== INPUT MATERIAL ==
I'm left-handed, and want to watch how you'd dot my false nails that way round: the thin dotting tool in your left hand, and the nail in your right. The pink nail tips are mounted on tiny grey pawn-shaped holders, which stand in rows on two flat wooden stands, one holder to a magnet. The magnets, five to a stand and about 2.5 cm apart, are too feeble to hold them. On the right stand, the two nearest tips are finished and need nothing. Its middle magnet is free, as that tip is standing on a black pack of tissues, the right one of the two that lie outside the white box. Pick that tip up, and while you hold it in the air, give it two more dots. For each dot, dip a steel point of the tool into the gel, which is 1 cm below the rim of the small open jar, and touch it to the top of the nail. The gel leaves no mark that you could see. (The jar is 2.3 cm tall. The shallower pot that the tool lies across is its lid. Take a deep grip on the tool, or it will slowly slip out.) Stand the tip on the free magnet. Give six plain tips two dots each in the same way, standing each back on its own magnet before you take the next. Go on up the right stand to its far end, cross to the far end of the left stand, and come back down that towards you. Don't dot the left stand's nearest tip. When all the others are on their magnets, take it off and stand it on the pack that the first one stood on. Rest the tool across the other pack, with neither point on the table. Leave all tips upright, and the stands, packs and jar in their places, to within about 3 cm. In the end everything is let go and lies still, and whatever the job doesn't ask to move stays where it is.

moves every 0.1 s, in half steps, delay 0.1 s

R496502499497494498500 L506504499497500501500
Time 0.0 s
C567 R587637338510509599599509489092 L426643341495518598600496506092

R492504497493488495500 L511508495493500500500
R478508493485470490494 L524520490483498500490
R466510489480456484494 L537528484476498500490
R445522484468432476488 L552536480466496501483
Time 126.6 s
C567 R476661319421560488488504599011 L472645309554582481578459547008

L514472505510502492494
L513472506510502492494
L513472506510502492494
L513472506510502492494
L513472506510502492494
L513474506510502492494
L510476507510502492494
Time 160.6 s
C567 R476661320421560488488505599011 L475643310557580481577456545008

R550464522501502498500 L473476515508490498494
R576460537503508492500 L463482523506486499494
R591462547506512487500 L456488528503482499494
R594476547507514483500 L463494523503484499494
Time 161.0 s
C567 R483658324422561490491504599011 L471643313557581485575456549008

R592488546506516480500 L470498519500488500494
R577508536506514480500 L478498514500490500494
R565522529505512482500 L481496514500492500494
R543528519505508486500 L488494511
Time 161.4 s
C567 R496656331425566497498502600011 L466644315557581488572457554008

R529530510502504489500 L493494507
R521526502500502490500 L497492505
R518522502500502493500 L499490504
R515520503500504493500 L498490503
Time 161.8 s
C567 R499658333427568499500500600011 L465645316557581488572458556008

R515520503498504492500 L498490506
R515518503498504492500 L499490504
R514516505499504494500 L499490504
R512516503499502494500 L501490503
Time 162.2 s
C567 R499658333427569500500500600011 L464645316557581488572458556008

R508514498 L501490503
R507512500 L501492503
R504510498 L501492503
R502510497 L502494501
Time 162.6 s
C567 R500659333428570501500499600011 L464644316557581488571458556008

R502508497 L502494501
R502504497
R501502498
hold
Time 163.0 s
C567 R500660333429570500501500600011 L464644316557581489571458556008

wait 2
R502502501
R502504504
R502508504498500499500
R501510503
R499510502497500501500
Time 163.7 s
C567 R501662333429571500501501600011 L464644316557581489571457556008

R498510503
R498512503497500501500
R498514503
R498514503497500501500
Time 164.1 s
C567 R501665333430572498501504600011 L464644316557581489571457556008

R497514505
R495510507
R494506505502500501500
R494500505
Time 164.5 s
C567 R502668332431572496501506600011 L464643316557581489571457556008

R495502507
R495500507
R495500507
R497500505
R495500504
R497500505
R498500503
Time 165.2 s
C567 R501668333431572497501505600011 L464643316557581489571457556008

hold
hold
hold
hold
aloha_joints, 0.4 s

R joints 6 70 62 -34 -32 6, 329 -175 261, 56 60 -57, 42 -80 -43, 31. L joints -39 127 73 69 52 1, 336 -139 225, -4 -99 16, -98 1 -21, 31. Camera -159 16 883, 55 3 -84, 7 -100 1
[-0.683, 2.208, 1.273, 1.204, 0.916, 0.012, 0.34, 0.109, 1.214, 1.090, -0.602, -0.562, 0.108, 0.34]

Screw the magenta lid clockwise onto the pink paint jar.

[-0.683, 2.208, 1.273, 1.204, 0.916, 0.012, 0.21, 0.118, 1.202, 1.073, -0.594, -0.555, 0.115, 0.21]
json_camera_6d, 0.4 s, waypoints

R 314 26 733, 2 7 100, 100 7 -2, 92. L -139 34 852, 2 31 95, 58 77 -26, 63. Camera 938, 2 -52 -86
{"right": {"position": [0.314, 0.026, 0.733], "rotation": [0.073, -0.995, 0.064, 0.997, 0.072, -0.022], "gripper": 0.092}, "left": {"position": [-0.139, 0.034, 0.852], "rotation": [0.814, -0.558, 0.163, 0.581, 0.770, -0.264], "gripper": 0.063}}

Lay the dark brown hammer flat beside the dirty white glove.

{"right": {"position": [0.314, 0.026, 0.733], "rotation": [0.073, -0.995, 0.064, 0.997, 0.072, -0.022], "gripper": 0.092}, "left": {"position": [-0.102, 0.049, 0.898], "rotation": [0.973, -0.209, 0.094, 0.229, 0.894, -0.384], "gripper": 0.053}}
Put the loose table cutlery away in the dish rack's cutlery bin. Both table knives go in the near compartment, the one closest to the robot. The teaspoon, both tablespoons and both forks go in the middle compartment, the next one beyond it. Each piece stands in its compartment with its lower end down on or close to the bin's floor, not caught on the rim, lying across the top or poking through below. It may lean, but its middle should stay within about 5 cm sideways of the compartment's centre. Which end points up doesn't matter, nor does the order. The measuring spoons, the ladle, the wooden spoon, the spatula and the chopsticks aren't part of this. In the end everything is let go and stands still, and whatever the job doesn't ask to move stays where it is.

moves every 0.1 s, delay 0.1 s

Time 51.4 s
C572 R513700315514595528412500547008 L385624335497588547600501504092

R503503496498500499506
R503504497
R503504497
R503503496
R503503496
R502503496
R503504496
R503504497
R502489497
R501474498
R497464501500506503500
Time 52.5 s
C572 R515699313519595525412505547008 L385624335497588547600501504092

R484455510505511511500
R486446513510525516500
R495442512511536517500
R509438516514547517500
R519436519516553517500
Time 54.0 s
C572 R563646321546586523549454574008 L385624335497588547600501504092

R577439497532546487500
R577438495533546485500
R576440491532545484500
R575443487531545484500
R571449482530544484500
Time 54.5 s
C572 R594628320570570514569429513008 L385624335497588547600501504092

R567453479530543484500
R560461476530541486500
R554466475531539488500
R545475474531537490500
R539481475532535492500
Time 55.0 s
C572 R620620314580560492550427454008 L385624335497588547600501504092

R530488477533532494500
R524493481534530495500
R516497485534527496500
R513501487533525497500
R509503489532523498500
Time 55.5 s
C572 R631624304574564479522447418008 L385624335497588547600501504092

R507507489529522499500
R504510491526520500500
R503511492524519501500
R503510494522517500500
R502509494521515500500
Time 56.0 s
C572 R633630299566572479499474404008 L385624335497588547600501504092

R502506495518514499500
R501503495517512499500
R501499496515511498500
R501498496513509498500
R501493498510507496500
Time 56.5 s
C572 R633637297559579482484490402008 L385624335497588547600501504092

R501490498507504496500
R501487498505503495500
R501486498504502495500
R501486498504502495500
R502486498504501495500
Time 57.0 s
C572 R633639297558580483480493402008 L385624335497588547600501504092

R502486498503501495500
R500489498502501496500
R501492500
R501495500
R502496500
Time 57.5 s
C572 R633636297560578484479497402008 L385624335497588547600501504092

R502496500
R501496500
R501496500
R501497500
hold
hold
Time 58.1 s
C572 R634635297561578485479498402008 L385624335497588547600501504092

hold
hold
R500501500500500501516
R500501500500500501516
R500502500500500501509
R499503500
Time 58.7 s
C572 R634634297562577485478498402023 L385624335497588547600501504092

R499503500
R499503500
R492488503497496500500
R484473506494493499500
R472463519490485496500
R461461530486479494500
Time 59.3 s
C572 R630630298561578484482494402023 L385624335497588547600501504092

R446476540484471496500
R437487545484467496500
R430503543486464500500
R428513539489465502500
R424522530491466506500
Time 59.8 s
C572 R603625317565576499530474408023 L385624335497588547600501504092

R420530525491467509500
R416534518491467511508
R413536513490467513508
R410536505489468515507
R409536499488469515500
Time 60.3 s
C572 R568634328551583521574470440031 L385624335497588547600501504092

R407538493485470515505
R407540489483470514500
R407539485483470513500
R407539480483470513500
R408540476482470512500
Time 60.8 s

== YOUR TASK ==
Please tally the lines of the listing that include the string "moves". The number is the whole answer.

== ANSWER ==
2